凄まじい砂煙の中心には人影があった。あれは……。
「え、か、母さん?」
扉の奥に後ろを向いている母さん。そして目の前にも母さん?
二人の母さんが背を向けて立っていた。
「……マオはフーリエと対立するつもりは無い。それに『人間』のフーリエと『悪魔』のフーリエを前にして勝てる要素が無い」
「なら下がっててください。リエンを無理やりにでも連れ戻します」
「……リエンをどうするかはその後の事。このままだとフーリエは確実にシャーリーを消す。それは内政の干渉」
至る場所からシャーリー女王を狙った黒い球が出てくるが、それをパムレは守っていた。それでも少し苦しそうだ。
母さんを止めようと声をかけようと思ったら、その母さんの目には涙が流れていた。
「もう世界なんてどうでも良いです。三大魔術師と言われて全然嬉しくありません。魔術研究所の館長や魔術学校の校長についても楽しくありません。ワタチはただ平和にリエンと一緒に生活がしたいだけです。剣の修行をしたいと言い出した時は息子のやりたいことを見守るのも親の務めと思い我慢しました。秘宝探しもマオ様が護衛につきワタチの店に泊まることが前提だったから許しました。ですが、先ほどの提案はいくらガラン王国の王族と言っても絶対に許しません!」
複数の触手がシャーリー女王へ向かっていく。それをフブキが切り落とす。
「なんちゅう固さじゃ。手がしびれるぞ! ってぬおおお!」
立て続けに『空腹の小悪魔』が流れてきて、フブキは手を止める暇もなく『空腹の小悪魔』を切り続けた。
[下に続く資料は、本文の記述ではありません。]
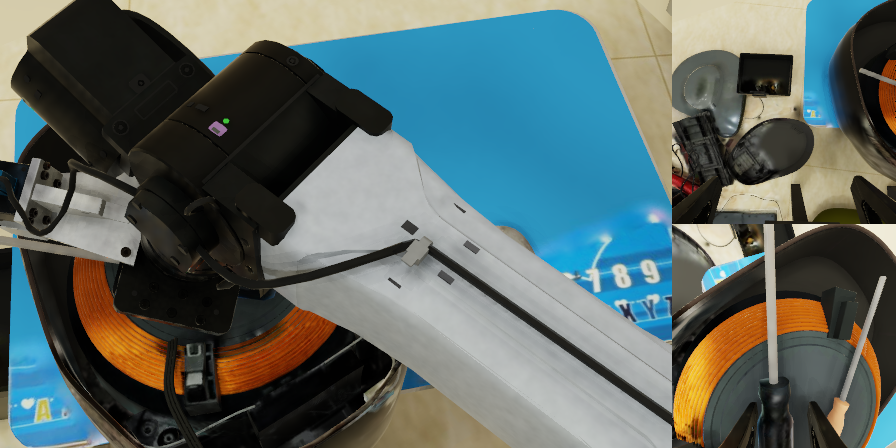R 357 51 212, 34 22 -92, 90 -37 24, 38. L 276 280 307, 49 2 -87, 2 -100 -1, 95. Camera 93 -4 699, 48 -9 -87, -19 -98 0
「絶対に不幸にはさせません。リエン殿にはお望み通り剣術も習わせ、そしてやりたいことをさせます。シャルロットは形式上必要なことであり」
「それでも貴女は親ですか!」
「!」
大きな触手がすさまじい勢いでシャーリーを叩きつけようとした。
「『魔壁』!」
精霊達が魔術で壁を作るも一瞬で割れた。
「駄目じゃああ! あれは無理じゃ!」
「ご主人ー!」
俺は……。
怖くてその状況を見ることしかできなかった。
大きな触手はすさまじい勢いのままシャーリー女王を叩きつけた。
「っく! トスカ! フーリエをお願いできるかしら!?」
「わかりました」
シャムロエ様が母さんの巨大な触手を素手で受け止めた?
そしてトスカさんが口笛を思いっきり吹いた。
「はぐっ!」
その音を聴いた母さんがその場で倒れた。
「母さん!」
急いで駆け付ける。倒れた母さんを優しく起こし、顔を見ると未だ怖い表情をしてシャーリー女王を睨んでいた。
「母さん、落ち着いて!」
叫んでも俺の声は届いていない。母さんの鋭い目つきはシャーリー様をじっと見ていた。
「絶対に許しません。リエンは絶対にワタチが守ります。同時にシャルロット様の未来もワタチは守ります。親が子を『物扱い』することは絶対に許されません。相手が王族でもワタチは絶対……」
何か言い続けようとしていたが、母さんはそのまま俺の腕を枕にして寝てしまった。
「ふう、相手が『人間の』フーリエで助かりました。あ、奥で寝ている『悪魔の』フーリエは誰か寒がり店主の休憩所に運んでください。絶対にこの二人を近づけないでくださいね」
トスカさんが指示を出し、恐怖で怯えている兵たちは重い足取りで動き始めた。
ぱああああん!
と、後ろから何かを叩いた音が聞こえた。
「シャーリー、どういうことかしら?」
シャーリー女王の頬は赤く腫れあがっていた。叩いたのはシャムロエ様だった。
「リエン殿への謝罪、そして感謝を表すにはこうするしか考えつきませんでした」
「それは王族間のやり方よ。フーリエには絶対にしてはいけないわ」
「はい。重々思い知らされました」
シャーリー女王は周囲を見て、穴だらけの壁やヒビが入った床を見た。